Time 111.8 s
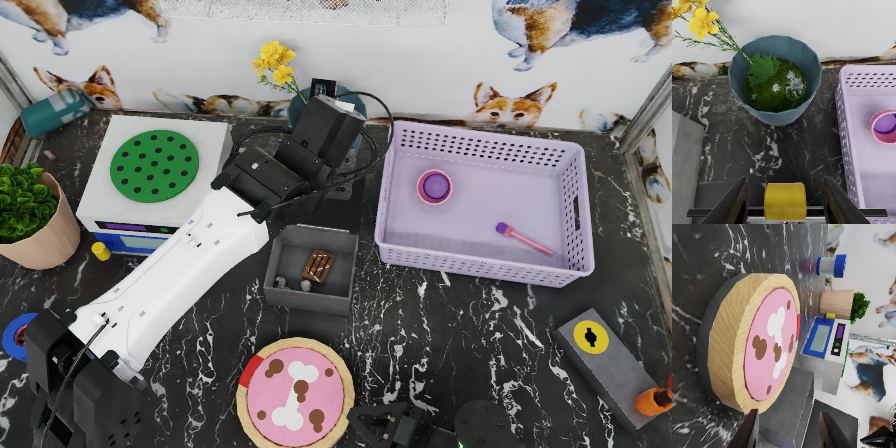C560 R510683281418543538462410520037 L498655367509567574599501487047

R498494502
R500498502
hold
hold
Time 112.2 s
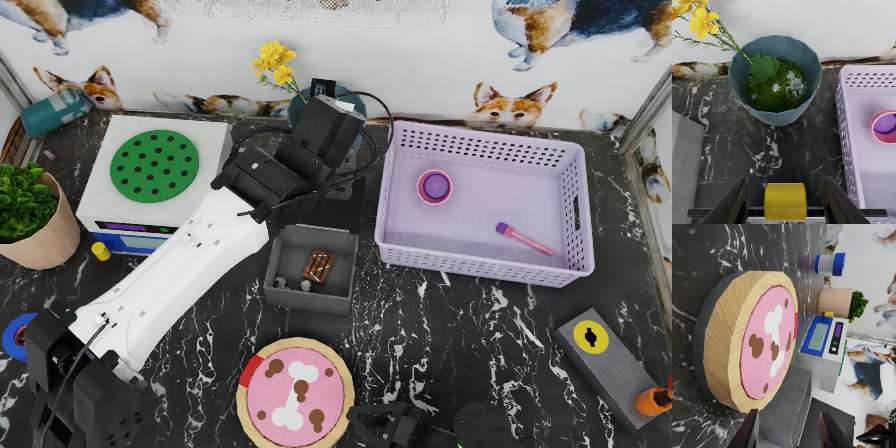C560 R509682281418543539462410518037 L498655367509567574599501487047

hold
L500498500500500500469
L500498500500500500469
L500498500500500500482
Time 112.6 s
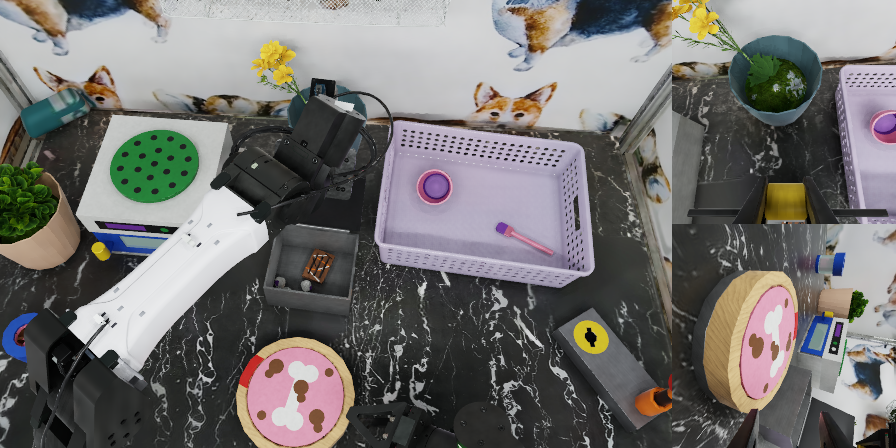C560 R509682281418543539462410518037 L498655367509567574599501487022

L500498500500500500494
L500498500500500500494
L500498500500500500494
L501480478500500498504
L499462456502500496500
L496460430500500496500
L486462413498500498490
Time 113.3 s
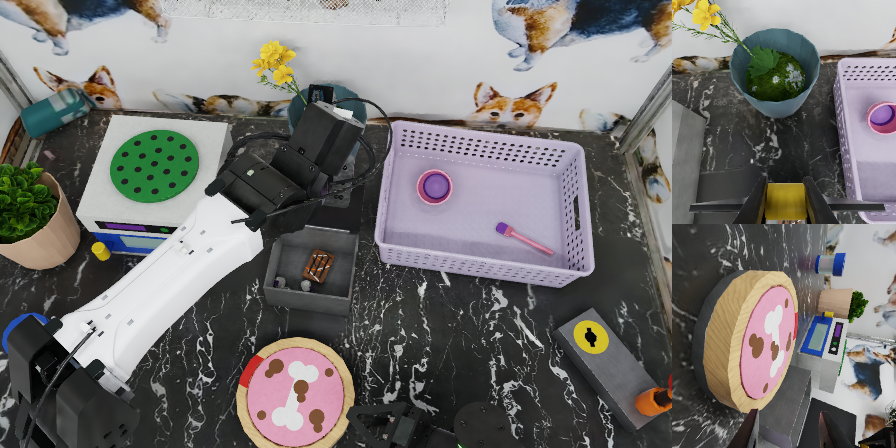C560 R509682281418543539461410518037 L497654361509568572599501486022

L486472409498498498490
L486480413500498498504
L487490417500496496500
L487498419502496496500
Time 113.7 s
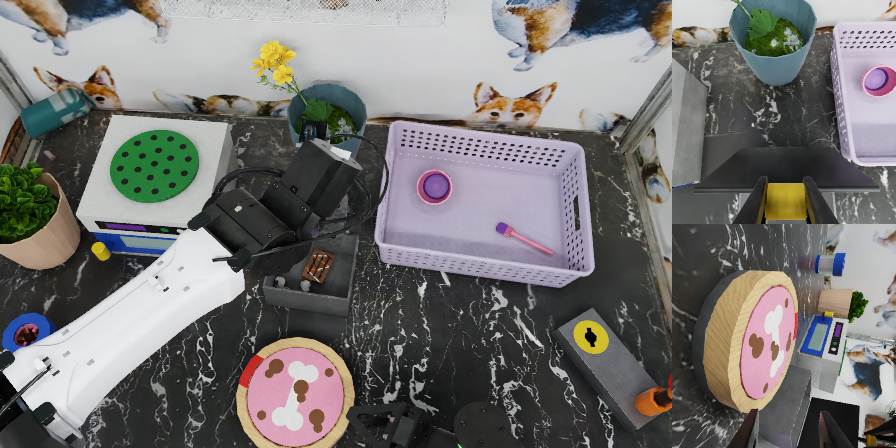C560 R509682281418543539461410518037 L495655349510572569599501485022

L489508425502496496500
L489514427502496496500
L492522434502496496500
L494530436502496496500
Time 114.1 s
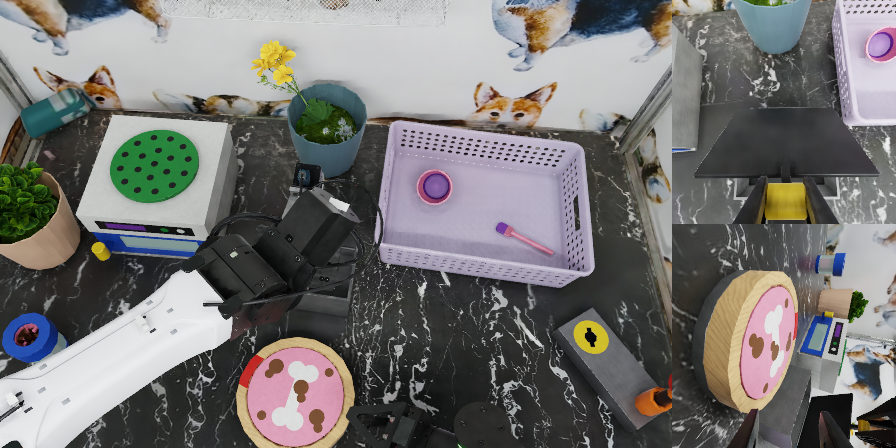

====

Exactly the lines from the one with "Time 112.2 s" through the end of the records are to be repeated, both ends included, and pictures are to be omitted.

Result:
Time 112.2 s
C560 R509682281418543539462410518037 L498655367509567574599501487047

hold
L500498500500500500469
L500498500500500500469
L500498500500500500482
Time 112.6 s
C560 R509682281418543539462410518037 L498655367509567574599501487022

L500498500500500500494
L500498500500500500494
L500498500500500500494
L501480478500500498504
L499462456502500496500
L496460430500500496500
L486462413498500498490
Time 113.3 s
C560 R509682281418543539461410518037 L497654361509568572599501486022

L486472409498498498490
L486480413500498498504
L487490417500496496500
L487498419502496496500
Time 113.7 s
C560 R509682281418543539461410518037 L495655349510572569599501485022

L489508425502496496500
L489514427502496496500
L492522434502496496500
L494530436502496496500
Time 114.1 s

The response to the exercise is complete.